There’s an ongoing discussion about the role of Bitcoin that divides people into two camps: those who consider Bitcoin to be a currency and those who consider it to be an asset. The outcome of the discussion has an impact on its price, its correlation to the stock market (where other assets are traded) and government regulations. It is my view that although Bitcoin exhibits all the characteristics of a currency, it is mostly used like an asset (a risky one). But this role might change over time as Bitcoin will likely transition from being treated like an asset to being used like a currency. How do I know that? Because I witnessed the same transition of the US dollar in Venezuela.

The role of the US dollar in Venezuela

Venezuela has suffered from high inflation for many decades. In the “good old times” the inflation rate was around 30% per year and this was considered “normal”. People earned their salaries and bought everything they needed for their daily life using bolívares, the local currency. Even for expensive items like cars and real estate, sellers would accept bolívares.

Of course, with an inflation rate of 30% and similar depreciation of the currency compared to the US dollar, saving long term using local currency was a bad idea. For this purpose people resorted to exchanging their savings into US dollars and holding that currency instead. If you wanted to buy a car for example, you would put aside a percentage of your salary to exchange into US dollars every month. At some point you would have enough money saved in a “hard” currency that was immune to inflation (at least compared to Venezuela’s inflation level). At that point you might exchange your US dollars back to bolívares and purchase the vehicle. You save in US dollars but you transact in bolívares.

There was never doubt that the US dollar was a currency but people back then never really used it for purchasing goods and services as they didn’t want to depart from a hard asset that could appreciate over time. Sellers were also hesitant to receive payments in US dollar as it was illegal, people mostly had bigger bills ($20, $100) and they had no “change”, and in case of being fooled into accepting counterfeit money there was no one to complain about it as it was not the legal currency in circulation. The US dollar, a currency in its own right, was treated more like an asset than a currency. A hedge against inflation.
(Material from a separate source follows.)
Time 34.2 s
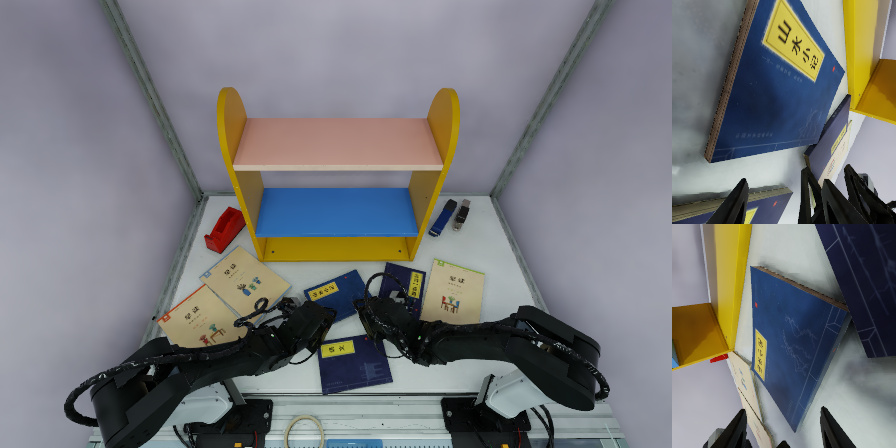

The analogy here is that in advanced economies like the US or Canada, Bitcoin is starting to assume the role that the US dollar had (and still has) in Venezuela, a hedge against inflation. If you live in the US or Canada you might think that this analogy doesn’t make sense as there’s no inflation (or very low) in either economy. In another article I proposed that there is in fact high inflation already in the economy that is impacting the stock market and real estate. This inflation has not yet affected the Consumer Price Index (CPI), the official measure of inflation.
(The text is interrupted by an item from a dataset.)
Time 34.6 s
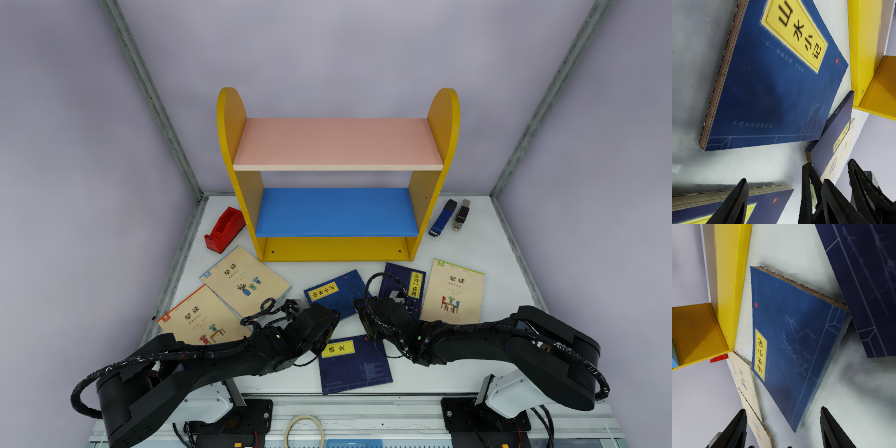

But fair enough, if the average person is not suffering from inflation as measured by the CPI, the analogy doesn’t yet apply. My guess is that we are in phase previous to inflation and that the role of Bitcoin might soon change from “risky speculative asset” to “store of value” and the trigger for this transition could be either the rise in the CPI (inflation) or, more likely, a crash of the stock market.

The disconnection of the stock market from “reality”

If you have been following the news about the stock market recently, you’re probably aware of the GME saga where the stock price is reaching incredible heights, not because significant changes of the fundamentals of the company, but because of a massive short position that opened up the opportunity of a “gamma squeeze” from retails investors coming from the subreddit /wallstreetbets.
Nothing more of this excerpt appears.